Bookish TV: Z The Beginning of Everything

Z The Beginning of Everything tells the story of the early years between Zelda Sayre Fitzgerald and F. Scott Fitzgerald. It’s based on the novel, Z: A Novel of Zelda Fitzgerald by Therese Anne Fowler. I haven’t read the book but I am familiar with Fowler’s work having read the novel she wrote about the Vanderbilts. Her writing focuses on examining the wives of key people from American history, a trend that’s been emerging in recent years of which I quite like.

So, this series spans the years from Zelda and Scott first meeting through to the early days of Zelda’s pregnancy with their only child. In fact, the series finishes with Scott not yet even knowing that Zelda is pregnant, so there was definitely room to move into a second series but, I’ve read that the second series was cancelled before it even began, so I guess I’m just going to be left wanting on this one. It has spurred me to mark some books to read though, ones written about Zelda, and I’d also like to read some of Zelda’s own work too, now that I have an impression of her.

Here’s the show synopsis:

Christina Ricci plays the role of Zelda Sayre Fitzgerald, a brilliant, beautiful and talented Southern belle, the original flapper and an icon of the Jazz Age in the flamboyant 1920s. Zelda is a free spirit, who longs for a bigger and better life. When Zelda meets an unpublished writer named F. Scott Fitzgerald, a passionate, turbulent and notorious love affair emerges. This fictionalized biography pulls back the curtain on the wild parties and the music, as well the struggles, adultery, dark secrets and dashed dreams.

I’m not too sure about the adultery and dark secrets bit, but certainly the struggles and dashed dreams feature heavily. Apart from one interlude with a woman at a party where Scott appeared to have consumed gin for several days without pause, adultery was not an issue portrayed within the show. Perhaps it came later within their marriage, but it didn’t feature in the early years covered here.
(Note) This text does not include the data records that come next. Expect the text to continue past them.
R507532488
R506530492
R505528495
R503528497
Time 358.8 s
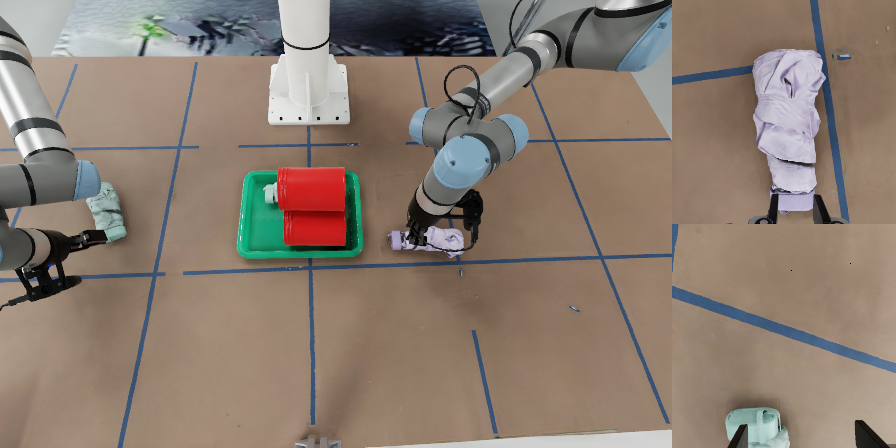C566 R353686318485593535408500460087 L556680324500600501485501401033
What was featured, and also of great interest to me, was the way in which Scott mined Zelda for material. He struck me right from the beginning as a man who wrote to be famous, not because he had any burning need to write. Indeed, after the successful release of his first novel, This Side of Paradise, he only seriously began writing another novel when sales for this one dwindled down to nothing and he had effectively run out of money. But even when he and Zelda removed themselves from the party scene so he could write, he penned a few short stories for bread and butter money but the next novel alluded him. Zelda, on the other hand, had long kept a journal filled with her thoughts, musings, passages of prose, dreams. Scott would read this daily for ‘inspiration’ but in reality, he was mining her creativity because he appeared to have very little of his own. He made an error of judgement in showing this journal to his publisher as evidence he was working hard, using Zelda’s material. His publisher then became interested in Zelda’s work from a publishing standpoint, which of course didn’t sit well with Scott. As well as a creative thief, he was also one of those people who can’t handle criticism, who crave adulation yet are besieged by insecurities that hark back to growing up with less when they felt entitled to more. In short, he was the ‘famous writer’, not Zelda.
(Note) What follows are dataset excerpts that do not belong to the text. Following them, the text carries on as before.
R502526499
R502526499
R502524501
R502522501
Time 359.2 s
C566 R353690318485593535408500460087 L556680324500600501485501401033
‘What does Zelda do, Scott?’

‘Do? Why Zelda is my wife. She doesn’t have to do anything but that.’

Indeed. By the time this show wraps up, you can clearly see where everything was headed. They loved each other deeply, but Scott’s dismissal of Zelda as anything other than his muse was rather tragic. She was such a creative, effervescent, illuminated woman. Possibly more talented than her husband. I’ll have to read some of her work and come back to this thought.
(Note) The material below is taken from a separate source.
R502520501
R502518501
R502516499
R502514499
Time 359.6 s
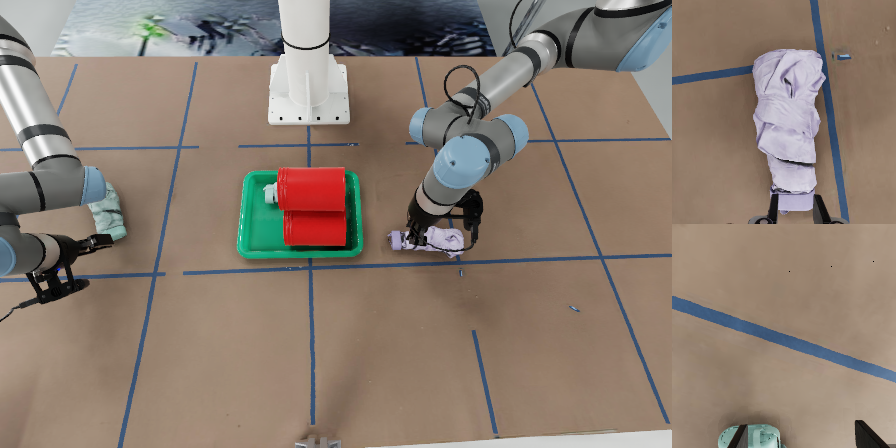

Z The Beginning of Everything: 7/10

13 thoughts on “Bookish TV: Z The Beginning of Everything

  1. This post sent me off to Goodreads to see how Zelda’s novel fared. It seems impossible to disentangle it from the biographical element. One reader was piqued that most of the reviews went on about F Scott more than the novel, and those that attended to the novel weren’t impressed, but blamed its flaws on F Scott.
    Either way, I’m not in a rush to read it!

    Liked by 1 person

  2. Hi Theresa, I didn’t know that about F Scott. I remember reading The Great Gatsby at school , (didn’t everyone!) and I enjoyed the movie. It leaves a bit of a sour taste in the mouth knowing he was more of a thief than an actual writer. Agree – so sad for Zelda. I’d like to read some of her work too. Sounds like it would have been an interesting series.

    Liked by 1 person

  3. Squee! I loved the book Z – I treated it as historical fluff and therefore had a rewarding reading experience! I had no idea there was a tv series made from it – will hunt it down.